Now that we’ve modeled, textured, lit, and rendered our scenes, it’s time to take those render passes into After Effects and give them some compositing love. We’ll also build up a library of vector assets in Adobe Illustrator and use them to populate our scenes with some 2D graphics. Throughout this process we will solidify our concept/narrative by finessing our designs and lay a solid foundation for when we transition into the production phase and begin animating our scenes.

Week 5 | 3D Animation

With our visual targets set, it’s time to jump back into C4D and animate our scenes. In this session we’ll go deep into C4D’s animation timeline and cover techniques from tweaking your f-curves to baking animation to render over a network. We’ll also explore how to use C4D’s deformers and mograph modules to bring your models to life. | Creating animatics for timing | Rigging your setups for animation | Animation using falloff | Animation using vertex maps | Camera animation | Tweaking those curves for dynamic animation

Week 6 | Rendering

Rendering is a hot topic right now filled with much debate. GPU vs CPU rendering? Which machine should I buy (Mac vs PC)? This week Nik will share his thoughts and experiences on GPU vs CPU rendering as well as the hardware he’s built to optimize his workflow. We’ll also go through rendering our scenes using a popular GPU renderer –Octane—and will also take a brief look into rendering the same scenes with C4D’s standard render and Arnold render, exploring the benefits each render engine has to offer.

Week 7 | 2D Animation

This week, we’ll take our vector graphics that we designed in week 4, pull them into After Effects, and start animating them. This session will include rebuilding assets as shape layers for optimal file size and efficiency and creating transitional elements to populate our sequences. We’ll go deeper into the After Effects timeline and explore keyframe interpolation and f-curves.

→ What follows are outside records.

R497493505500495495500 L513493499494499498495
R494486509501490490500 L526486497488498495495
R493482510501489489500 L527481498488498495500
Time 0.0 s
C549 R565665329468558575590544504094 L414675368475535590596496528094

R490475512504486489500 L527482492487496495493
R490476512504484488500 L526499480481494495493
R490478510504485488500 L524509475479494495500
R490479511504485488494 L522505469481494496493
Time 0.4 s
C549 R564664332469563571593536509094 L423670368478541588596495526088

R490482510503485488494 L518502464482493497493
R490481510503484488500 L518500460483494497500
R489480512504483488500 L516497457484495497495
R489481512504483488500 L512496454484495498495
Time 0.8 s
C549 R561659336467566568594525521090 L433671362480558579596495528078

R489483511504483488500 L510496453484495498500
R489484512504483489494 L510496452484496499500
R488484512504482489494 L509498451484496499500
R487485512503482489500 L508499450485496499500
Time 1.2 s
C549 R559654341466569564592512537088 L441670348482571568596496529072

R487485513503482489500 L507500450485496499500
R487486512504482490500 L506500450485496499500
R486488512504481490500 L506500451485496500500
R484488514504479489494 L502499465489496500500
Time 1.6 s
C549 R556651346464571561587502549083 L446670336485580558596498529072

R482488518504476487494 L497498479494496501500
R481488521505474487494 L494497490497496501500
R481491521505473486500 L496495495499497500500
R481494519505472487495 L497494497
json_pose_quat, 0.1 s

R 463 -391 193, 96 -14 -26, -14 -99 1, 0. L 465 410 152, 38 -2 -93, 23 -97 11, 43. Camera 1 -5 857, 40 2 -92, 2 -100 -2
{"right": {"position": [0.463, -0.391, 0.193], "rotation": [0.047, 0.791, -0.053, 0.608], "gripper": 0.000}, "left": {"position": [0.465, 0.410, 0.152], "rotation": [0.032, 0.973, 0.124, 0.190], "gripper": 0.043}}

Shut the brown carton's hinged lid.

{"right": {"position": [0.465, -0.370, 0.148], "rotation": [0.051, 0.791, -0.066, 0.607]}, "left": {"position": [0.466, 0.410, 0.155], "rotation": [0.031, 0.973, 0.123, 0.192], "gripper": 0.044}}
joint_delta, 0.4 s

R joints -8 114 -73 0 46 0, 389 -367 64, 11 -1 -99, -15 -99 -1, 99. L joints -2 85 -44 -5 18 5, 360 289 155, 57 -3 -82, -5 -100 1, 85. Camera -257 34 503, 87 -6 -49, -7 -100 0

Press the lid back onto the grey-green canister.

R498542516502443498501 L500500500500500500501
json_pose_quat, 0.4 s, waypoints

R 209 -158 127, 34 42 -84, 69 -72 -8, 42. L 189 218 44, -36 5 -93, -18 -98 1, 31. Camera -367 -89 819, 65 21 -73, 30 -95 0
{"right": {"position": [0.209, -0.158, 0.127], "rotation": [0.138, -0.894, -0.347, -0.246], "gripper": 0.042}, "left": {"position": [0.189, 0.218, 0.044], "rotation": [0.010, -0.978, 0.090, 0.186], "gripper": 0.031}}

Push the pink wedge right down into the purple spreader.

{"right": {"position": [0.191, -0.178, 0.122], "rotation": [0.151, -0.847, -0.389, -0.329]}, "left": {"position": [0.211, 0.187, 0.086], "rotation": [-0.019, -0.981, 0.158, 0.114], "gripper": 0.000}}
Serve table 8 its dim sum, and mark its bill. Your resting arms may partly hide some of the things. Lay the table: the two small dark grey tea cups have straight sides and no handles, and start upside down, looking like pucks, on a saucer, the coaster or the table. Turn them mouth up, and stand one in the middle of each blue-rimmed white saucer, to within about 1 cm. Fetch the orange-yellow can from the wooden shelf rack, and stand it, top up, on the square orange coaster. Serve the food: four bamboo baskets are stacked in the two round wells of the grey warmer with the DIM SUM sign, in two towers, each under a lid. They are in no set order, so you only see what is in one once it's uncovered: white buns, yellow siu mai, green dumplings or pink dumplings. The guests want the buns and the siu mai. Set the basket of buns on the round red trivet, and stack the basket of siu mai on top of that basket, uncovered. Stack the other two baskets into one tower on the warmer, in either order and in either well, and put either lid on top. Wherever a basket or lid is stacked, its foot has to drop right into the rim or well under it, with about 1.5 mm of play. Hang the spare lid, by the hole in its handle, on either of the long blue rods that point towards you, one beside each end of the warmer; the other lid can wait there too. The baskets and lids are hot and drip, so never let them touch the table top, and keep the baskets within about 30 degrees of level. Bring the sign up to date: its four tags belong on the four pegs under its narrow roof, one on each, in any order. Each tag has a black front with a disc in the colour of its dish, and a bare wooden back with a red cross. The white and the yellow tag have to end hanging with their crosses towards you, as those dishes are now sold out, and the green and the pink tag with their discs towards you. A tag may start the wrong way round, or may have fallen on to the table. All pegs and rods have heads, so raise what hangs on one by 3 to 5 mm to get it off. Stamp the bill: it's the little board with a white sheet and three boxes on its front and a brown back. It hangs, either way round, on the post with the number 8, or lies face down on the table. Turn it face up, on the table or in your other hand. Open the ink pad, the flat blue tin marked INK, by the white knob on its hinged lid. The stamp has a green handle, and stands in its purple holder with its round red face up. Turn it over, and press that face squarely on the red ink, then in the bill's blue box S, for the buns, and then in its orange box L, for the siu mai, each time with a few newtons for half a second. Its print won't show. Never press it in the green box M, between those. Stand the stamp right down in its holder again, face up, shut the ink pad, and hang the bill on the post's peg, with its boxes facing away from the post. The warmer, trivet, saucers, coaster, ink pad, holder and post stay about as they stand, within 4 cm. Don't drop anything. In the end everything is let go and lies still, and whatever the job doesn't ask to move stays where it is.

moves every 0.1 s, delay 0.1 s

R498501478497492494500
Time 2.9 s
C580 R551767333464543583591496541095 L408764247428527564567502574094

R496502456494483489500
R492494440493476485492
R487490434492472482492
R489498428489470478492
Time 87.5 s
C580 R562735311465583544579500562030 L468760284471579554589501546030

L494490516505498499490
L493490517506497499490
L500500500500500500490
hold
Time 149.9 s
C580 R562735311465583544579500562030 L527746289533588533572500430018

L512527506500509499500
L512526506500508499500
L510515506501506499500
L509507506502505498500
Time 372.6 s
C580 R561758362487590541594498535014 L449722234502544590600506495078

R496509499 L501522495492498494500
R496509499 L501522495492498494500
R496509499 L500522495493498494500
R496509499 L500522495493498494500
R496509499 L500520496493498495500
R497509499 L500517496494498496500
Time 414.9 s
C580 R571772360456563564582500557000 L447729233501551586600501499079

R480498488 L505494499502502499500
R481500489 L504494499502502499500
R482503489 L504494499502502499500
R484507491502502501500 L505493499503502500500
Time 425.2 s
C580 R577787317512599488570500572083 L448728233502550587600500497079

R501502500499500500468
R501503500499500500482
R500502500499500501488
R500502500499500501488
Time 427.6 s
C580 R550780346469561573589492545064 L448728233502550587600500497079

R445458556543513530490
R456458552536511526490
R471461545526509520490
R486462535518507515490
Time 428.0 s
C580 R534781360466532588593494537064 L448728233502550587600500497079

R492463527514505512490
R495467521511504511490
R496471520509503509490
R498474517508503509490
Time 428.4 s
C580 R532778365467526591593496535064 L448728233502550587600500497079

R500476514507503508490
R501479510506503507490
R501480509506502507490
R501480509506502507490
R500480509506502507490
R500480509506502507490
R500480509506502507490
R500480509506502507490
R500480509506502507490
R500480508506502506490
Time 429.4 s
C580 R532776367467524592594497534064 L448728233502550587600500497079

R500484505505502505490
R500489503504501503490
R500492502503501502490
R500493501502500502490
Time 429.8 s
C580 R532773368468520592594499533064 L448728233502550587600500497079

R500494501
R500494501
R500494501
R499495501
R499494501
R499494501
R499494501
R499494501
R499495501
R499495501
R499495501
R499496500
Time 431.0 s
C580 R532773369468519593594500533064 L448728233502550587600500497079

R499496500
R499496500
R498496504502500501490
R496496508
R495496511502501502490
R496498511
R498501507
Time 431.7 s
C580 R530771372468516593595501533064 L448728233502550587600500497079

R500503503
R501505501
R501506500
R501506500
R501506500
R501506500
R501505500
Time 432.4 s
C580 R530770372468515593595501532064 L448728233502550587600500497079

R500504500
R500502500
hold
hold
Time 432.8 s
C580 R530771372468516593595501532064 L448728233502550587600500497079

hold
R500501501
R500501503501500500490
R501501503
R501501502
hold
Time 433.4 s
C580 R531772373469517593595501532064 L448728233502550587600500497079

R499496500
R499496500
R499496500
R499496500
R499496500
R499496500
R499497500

Week 8 | Compositing Sequence

In this final week we’ll bring it all together. We’ll take our renders from C4D and our animated vector graphics and pull everything into a fully formed motion graphics sequence inside of After Effects. Adding little flourishes throughout, from speed ramps to trimming frames off our edit and adding a final grade. This is the final chance to take your sequences to the next level and get it ready for sound design.